- Born: 1982 (age 43–44) Dhaka, Bangladesh
- Alma mater: University of Dhaka
- Occupation: Actress
- Years active: 2000–present
- Spouse: Mosharraf Karim ​(m. 2004)​
- Children: 1

= Robena Reza Jui =

Bangladeshi actress

Robena Reza Jui (রোবেনা রেজা জুঁই; born 1982) is a Bangladeshi actress who works in television and film. She has appeared in more than 150 television plays, over a hundred of them opposite her husband, the actor Mosharraf Karim.

== Early life and education ==
Jui was born in 1982; her family is from Jamalpur District. She studied music during school and college, and went on to take a bachelor's and a master's degree in anthropology at the University of Dhaka. Her master's thesis examined the position and working environment of women in the media.

== Career ==
Jui's research on the media led her to observe film shoots, which drew her towards acting; she began performing after her son turned three. Her first television play was Similar 2. She has since appeared in more than 150 plays, including over a hundred with Mosharraf Karim.

Her film appearances include Television, Oggatonama and Gangkumari. She also played Sitara, the second wife of a Razakar, in Maa, directed by Aranyo Anawer and shot in Kapasia, Gazipur.

Jui and Mosharraf Karim starred in the short film Aborto – The Circle, directed by Mahamudul Hasan Tipu, which was selected for the eighth Bengali Film Festival of Dallas in 2025. In 2026 she appeared in the television series Shadi Mubarak, directed by Shamim Zaman and broadcast on Maasranga Television.
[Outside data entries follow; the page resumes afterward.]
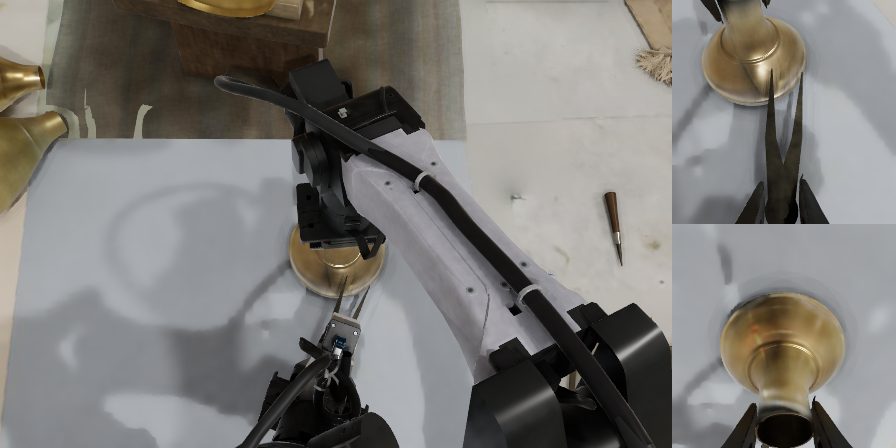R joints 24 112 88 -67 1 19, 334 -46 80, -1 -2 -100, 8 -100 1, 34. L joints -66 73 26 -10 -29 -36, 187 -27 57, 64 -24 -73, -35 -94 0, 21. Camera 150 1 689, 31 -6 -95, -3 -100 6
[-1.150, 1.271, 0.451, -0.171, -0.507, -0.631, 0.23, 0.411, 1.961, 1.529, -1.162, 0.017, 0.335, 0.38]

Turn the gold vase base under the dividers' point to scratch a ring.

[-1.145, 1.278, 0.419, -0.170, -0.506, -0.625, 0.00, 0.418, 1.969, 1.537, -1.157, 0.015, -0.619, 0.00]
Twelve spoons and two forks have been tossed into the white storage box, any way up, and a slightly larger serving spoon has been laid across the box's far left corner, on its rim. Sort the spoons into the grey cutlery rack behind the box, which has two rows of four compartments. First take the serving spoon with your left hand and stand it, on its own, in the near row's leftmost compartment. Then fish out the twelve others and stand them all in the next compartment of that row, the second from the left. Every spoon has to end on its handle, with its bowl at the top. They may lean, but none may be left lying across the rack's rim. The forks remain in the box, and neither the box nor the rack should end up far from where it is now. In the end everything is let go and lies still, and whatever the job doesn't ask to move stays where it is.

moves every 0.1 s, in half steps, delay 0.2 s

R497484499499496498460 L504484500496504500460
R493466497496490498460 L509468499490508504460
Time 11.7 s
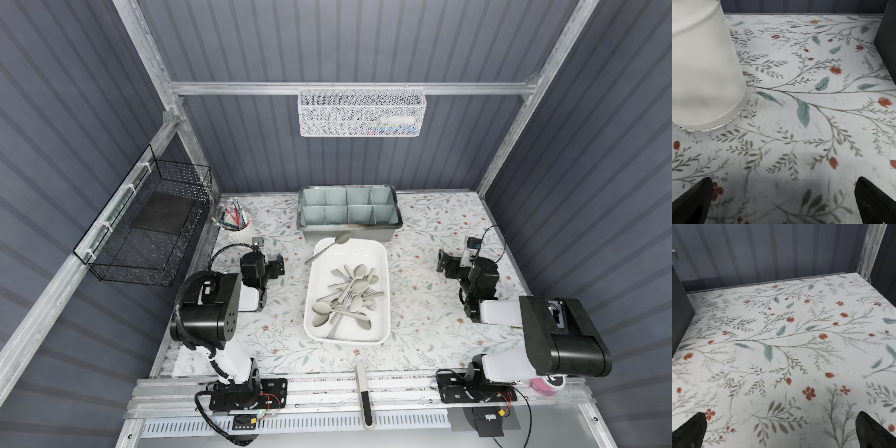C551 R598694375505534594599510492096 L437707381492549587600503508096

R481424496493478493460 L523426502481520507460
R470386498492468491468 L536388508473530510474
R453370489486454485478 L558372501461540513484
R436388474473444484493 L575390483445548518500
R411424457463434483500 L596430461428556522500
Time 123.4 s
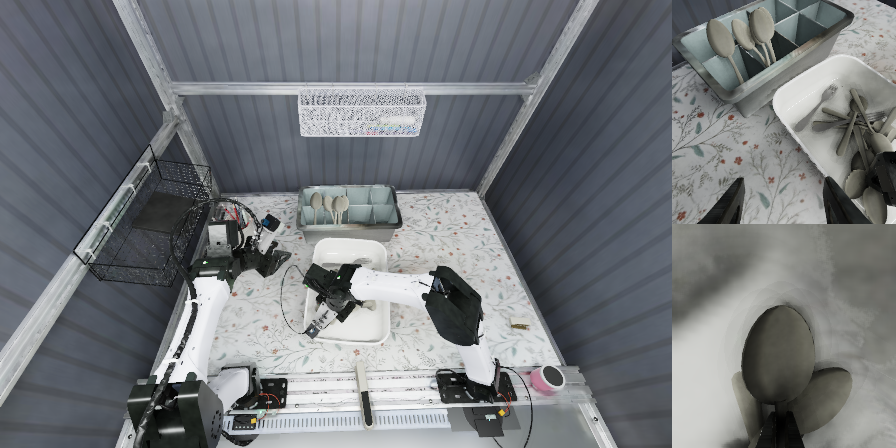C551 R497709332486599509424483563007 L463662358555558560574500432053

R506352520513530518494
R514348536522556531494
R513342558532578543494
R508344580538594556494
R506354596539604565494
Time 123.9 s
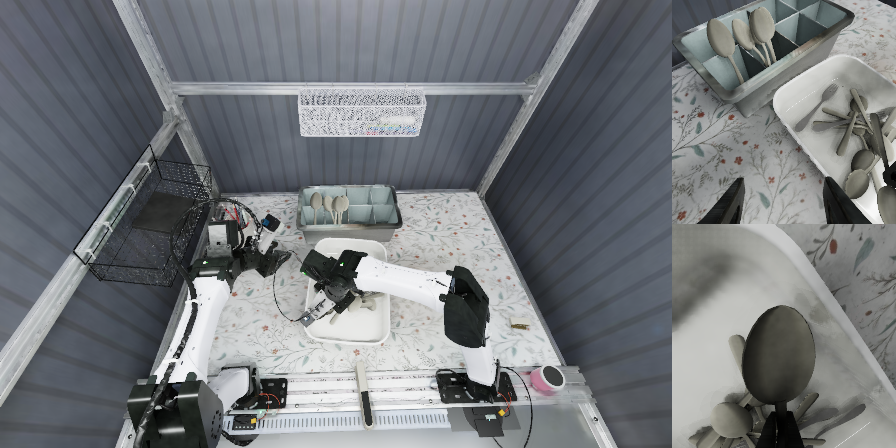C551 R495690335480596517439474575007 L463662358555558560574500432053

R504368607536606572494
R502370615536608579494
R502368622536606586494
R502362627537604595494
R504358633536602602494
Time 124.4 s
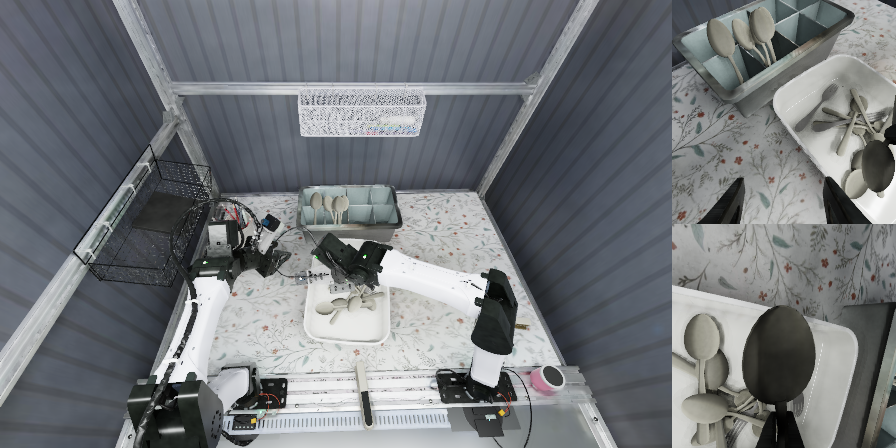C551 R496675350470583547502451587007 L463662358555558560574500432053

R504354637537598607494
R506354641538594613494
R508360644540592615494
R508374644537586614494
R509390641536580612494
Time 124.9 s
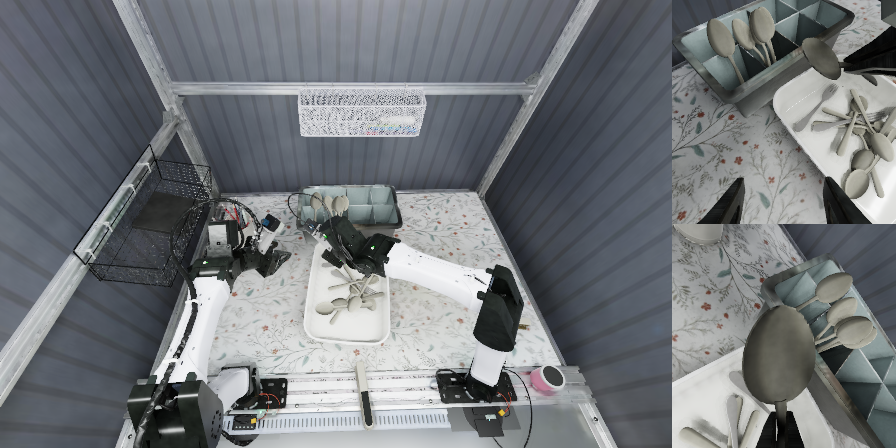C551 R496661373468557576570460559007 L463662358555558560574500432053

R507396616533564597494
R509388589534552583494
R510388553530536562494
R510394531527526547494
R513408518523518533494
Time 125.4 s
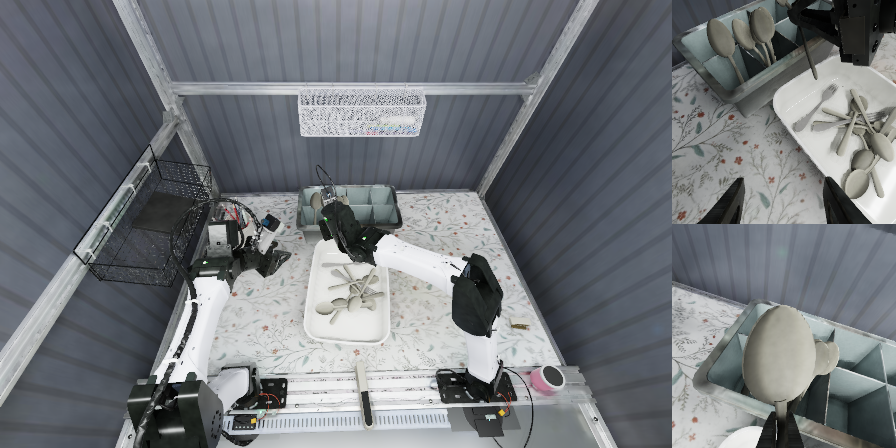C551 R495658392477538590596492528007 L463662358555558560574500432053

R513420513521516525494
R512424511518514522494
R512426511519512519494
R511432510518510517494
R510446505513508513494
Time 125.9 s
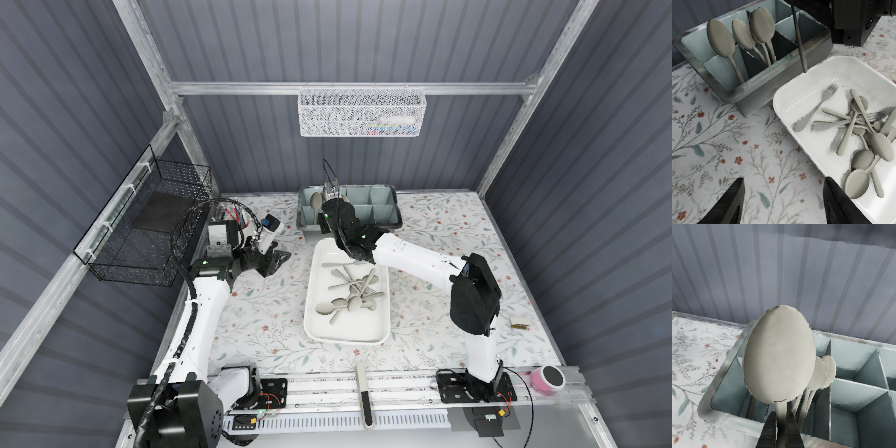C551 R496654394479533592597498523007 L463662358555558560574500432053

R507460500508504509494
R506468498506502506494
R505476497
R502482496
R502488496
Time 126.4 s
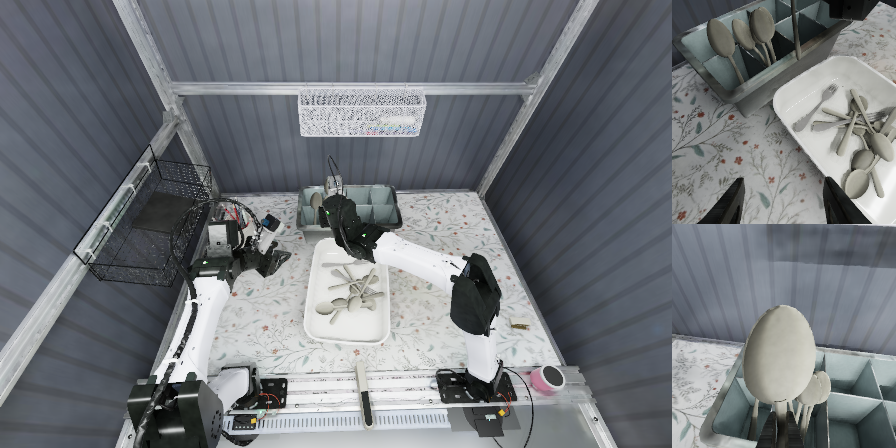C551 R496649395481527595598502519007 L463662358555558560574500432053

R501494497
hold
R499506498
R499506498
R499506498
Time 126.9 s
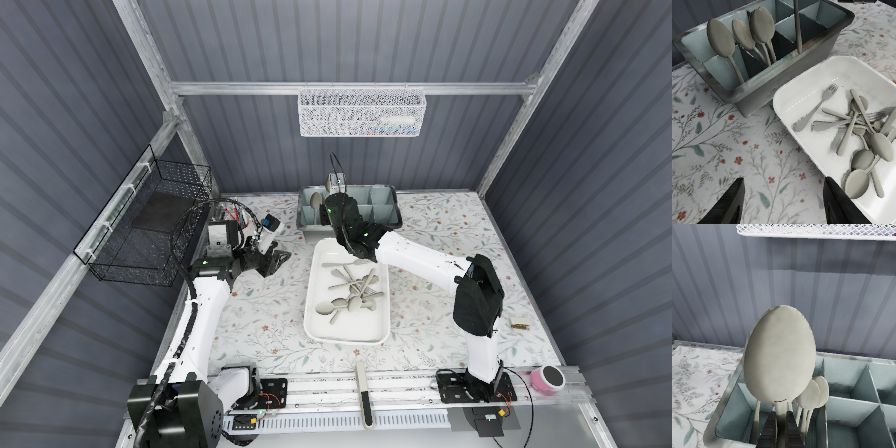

In a 2021 interview she said that she never wanted to retire from acting, because of the range of characters the work allowed her to play.

== Personal life ==
Jui married the actor Mosharraf Karim on 7 October 2004, after a courtship of about four years. The two had met at a coaching centre in Dhaka where Karim taught and where she later worked as an instructor. They have one son, Roben Rayan Karim.